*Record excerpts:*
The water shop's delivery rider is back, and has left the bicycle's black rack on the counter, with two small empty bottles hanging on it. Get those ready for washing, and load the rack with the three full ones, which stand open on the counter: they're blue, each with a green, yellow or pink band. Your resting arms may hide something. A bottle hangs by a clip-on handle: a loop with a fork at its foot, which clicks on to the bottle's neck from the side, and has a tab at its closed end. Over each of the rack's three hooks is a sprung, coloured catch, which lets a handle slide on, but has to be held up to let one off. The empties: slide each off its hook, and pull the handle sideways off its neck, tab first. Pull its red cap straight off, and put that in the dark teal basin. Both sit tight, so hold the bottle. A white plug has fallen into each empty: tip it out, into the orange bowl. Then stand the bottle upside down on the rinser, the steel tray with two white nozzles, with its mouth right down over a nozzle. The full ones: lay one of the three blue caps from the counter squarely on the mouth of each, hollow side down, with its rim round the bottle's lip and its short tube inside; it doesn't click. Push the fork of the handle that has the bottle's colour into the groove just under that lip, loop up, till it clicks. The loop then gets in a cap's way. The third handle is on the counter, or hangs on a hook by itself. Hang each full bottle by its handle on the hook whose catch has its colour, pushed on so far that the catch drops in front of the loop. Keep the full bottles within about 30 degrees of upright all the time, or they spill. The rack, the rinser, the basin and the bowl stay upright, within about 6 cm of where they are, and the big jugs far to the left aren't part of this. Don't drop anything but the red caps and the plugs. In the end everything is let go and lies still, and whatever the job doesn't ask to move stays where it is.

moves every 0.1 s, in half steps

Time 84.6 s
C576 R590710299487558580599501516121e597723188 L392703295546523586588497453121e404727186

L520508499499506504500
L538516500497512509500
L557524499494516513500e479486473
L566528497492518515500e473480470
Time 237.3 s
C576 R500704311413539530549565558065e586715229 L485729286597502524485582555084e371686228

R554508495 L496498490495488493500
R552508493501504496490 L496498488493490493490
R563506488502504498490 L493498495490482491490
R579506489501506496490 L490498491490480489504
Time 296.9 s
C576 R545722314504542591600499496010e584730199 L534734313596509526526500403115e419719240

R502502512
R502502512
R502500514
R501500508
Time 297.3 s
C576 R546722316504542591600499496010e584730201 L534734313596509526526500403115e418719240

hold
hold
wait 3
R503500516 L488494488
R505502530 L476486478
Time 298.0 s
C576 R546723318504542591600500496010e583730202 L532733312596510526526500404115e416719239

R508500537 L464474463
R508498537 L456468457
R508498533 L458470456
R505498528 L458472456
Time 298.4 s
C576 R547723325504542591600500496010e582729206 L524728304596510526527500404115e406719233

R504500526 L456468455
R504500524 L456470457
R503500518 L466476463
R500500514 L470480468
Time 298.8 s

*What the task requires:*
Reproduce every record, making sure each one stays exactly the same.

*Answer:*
The water shop's delivery rider is back, and has left the bicycle's black rack on the counter, with two small empty bottles hanging on it. Get those ready for washing, and load the rack with the three full ones, which stand open on the counter: they're blue, each with a green, yellow or pink band. Your resting arms may hide something. A bottle hangs by a clip-on handle: a loop with a fork at its foot, which clicks on to the bottle's neck from the side, and has a tab at its closed end. Over each of the rack's three hooks is a sprung, coloured catch, which lets a handle slide on, but has to be held up to let one off. The empties: slide each off its hook, and pull the handle sideways off its neck, tab first. Pull its red cap straight off, and put that in the dark teal basin. Both sit tight, so hold the bottle. A white plug has fallen into each empty: tip it out, into the orange bowl. Then stand the bottle upside down on the rinser, the steel tray with two white nozzles, with its mouth right down over a nozzle. The full ones: lay one of the three blue caps from the counter squarely on the mouth of each, hollow side down, with its rim round the bottle's lip and its short tube inside; it doesn't click. Push the fork of the handle that has the bottle's colour into the groove just under that lip, loop up, till it clicks. The loop then gets in a cap's way. The third handle is on the counter, or hangs on a hook by itself. Hang each full bottle by its handle on the hook whose catch has its colour, pushed on so far that the catch drops in front of the loop. Keep the full bottles within about 30 degrees of upright all the time, or they spill. The rack, the rinser, the basin and the bowl stay upright, within about 6 cm of where they are, and the big jugs far to the left aren't part of this. Don't drop anything but the red caps and the plugs. In the end everything is let go and lies still, and whatever the job doesn't ask to move stays where it is.

moves every 0.1 s, in half steps

Time 84.6 s
C576 R590710299487558580599501516121e597723188 L392703295546523586588497453121e404727186

L520508499499506504500
L538516500497512509500
L557524499494516513500e479486473
L566528497492518515500e473480470
Time 237.3 s
C576 R500704311413539530549565558065e586715229 L485729286597502524485582555084e371686228

R554508495 L496498490495488493500
R552508493501504496490 L496498488493490493490
R563506488502504498490 L493498495490482491490
R579506489501506496490 L490498491490480489504
Time 296.9 s
C576 R545722314504542591600499496010e584730199 L534734313596509526526500403115e419719240

R502502512
R502502512
R502500514
R501500508
Time 297.3 s
C576 R546722316504542591600499496010e584730201 L534734313596509526526500403115e418719240

hold
hold
wait 3
R503500516 L488494488
R505502530 L476486478
Time 298.0 s
C576 R546723318504542591600500496010e583730202 L532733312596510526526500404115e416719239

R508500537 L464474463
R508498537 L456468457
R508498533 L458470456
R505498528 L458472456
Time 298.4 s
C576 R547723325504542591600500496010e582729206 L524728304596510526527500404115e406719233

R504500526 L456468455
R504500524 L456470457
R503500518 L466476463
R500500514 L470480468
Time 298.8 s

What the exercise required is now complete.